Definition of indicators: Criteria to judge whether a project is achieving what it has been designed to achieve.
It can be helpful to involve several persons in drawing up the indicators. A brainstorming session may produce good ideas, enabling selection of the best ones. Perhaps you can investigate whether other people have made indicators in the same field that you wish to monitor. For example, the government may be using some. By choosing the same, or some that are close, you have a chance to enter a dialogue with the authorities about performance according to those indicators. It is also possible that other NGOs have applied similar indicators. What are their experiences of monitoring those? Is there a chance of cooperating around the follow-up? Since it is the project-implementing organization which has the chief responsibility for monitoring, it must obviously also oversee formulating the indicators, possibly with support and advice from the partner in the North.
Specific: The indicator must be very precise as regards target group, geographical coverage, quantity, and quality. Subjective expressions, such as “in a satisfactory manner”, “good minutes” or “regular meetings” should be avoided, since there may be more than one opinion of what is satisfactory, good, and regular. Certainly, if we insist on using such terms, it must be defined what we mean by them. Likewise, it is important to avoid generalities such as “increased capacity”, “greater self-esteem” or “better understanding”. Here, we certainly cannot resort to percentage figures, as in “the participants’ self-esteem has been enhanced by 45%”. Monitoring such an indicator would be an impossible task. It needs to be rephrased, and we must ponder what might indicate greater self-esteem, as in the example of more satisfied employees.

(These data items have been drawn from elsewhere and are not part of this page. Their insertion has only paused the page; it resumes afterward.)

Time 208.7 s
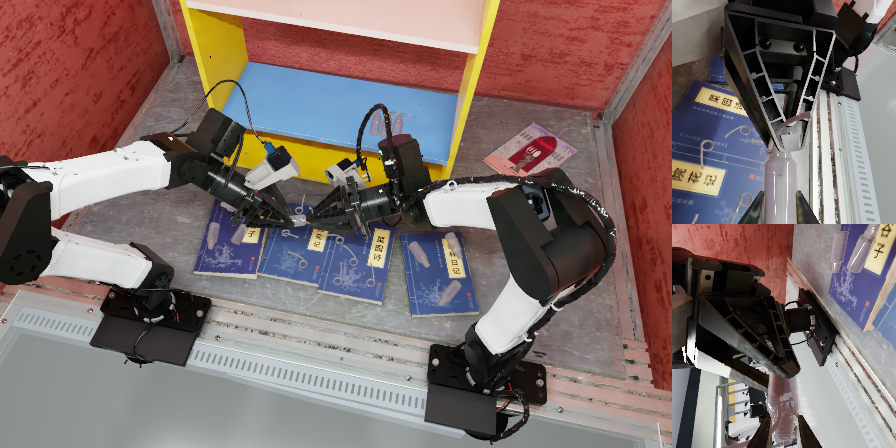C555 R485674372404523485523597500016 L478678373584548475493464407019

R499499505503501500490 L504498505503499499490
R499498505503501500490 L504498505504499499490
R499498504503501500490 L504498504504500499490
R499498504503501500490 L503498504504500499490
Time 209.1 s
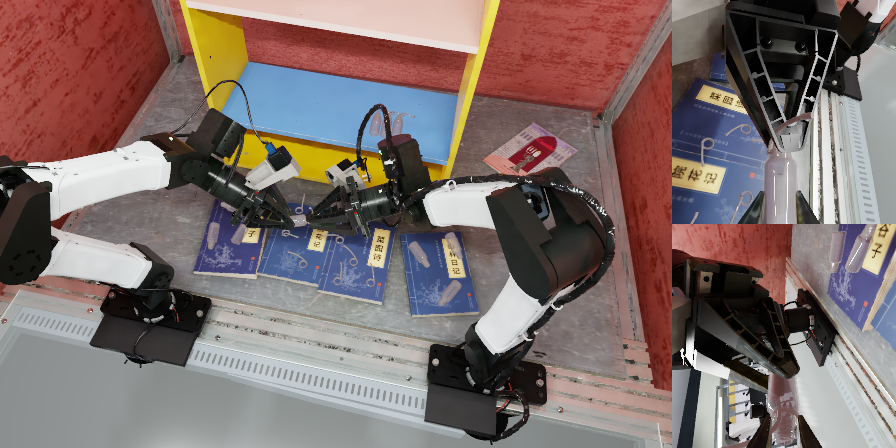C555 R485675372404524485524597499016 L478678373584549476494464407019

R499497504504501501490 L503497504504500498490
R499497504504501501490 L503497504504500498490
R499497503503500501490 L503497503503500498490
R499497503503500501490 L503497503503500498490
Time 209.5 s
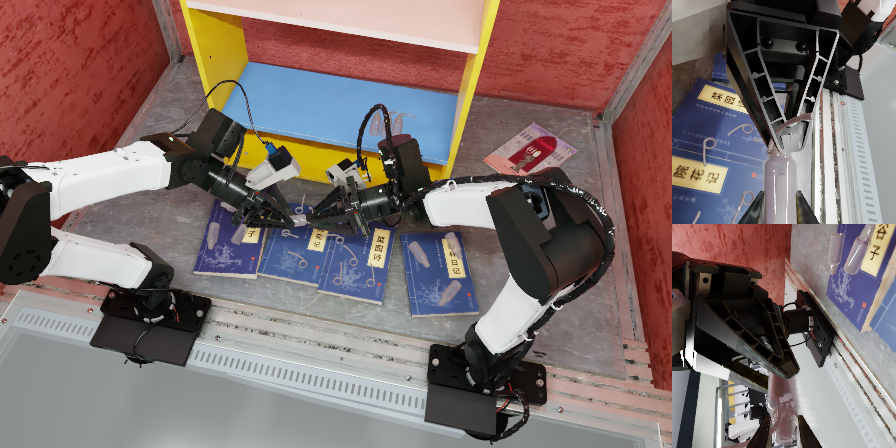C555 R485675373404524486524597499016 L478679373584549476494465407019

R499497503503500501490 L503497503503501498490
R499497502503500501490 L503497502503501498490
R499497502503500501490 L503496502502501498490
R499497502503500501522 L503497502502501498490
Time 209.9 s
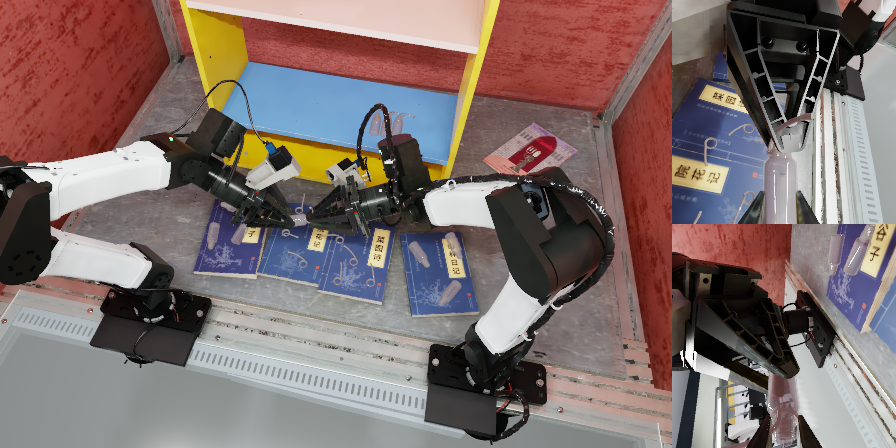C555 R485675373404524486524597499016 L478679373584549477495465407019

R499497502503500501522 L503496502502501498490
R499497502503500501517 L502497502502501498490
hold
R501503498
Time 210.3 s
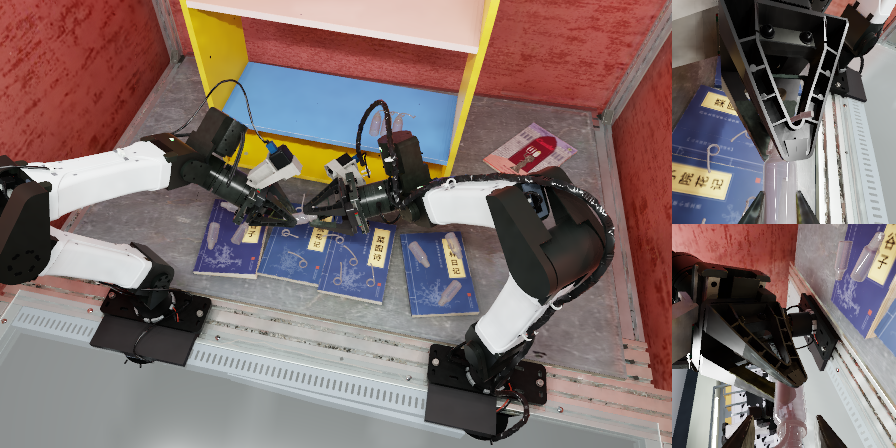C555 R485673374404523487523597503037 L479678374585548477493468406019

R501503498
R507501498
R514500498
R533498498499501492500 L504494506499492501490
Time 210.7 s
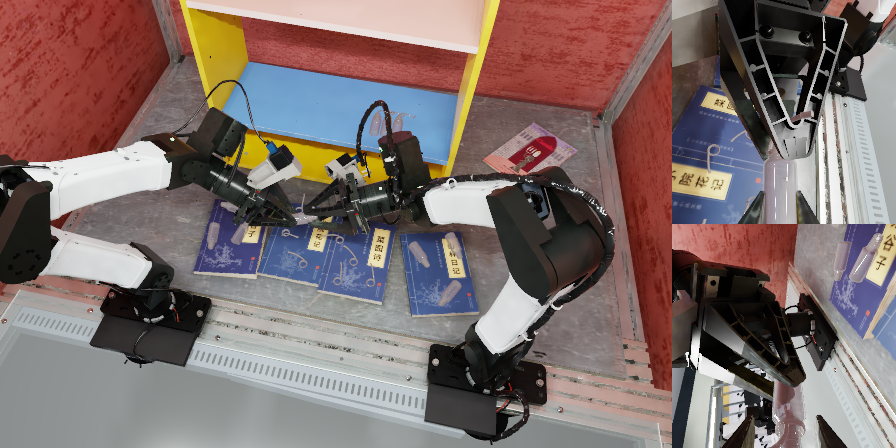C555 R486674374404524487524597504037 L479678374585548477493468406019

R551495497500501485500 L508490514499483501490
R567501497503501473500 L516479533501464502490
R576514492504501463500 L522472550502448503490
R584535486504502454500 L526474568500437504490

Examples of an indicator that lacks precision:” The organization has a good financial situation”. This could be rephrased as: “In 2012, NAD has an annual income of USD 30,000 in addition to the funds received from international donors, which represents an increase of 28% compared to 2009.”
Measurable: It must be possible to measure an indicator at reasonable cost and effort, just as reliable information needs to be available. For instance, it makes little sense to launch a major survey costing thousands of dollars to monitor the indicator of a project of, say, USD 100,000. Nor is it appropriate for the project personnel to set aside an enormous amount of their time to monitor an indicator. Consequently, indicators must be designed to be simple and without major costs to monitor. If this is not possible, the indicator must be dropped, and others must be found. As a rule of thumb, the cost of actual monitoring should not exceed 2-5% of a project budget.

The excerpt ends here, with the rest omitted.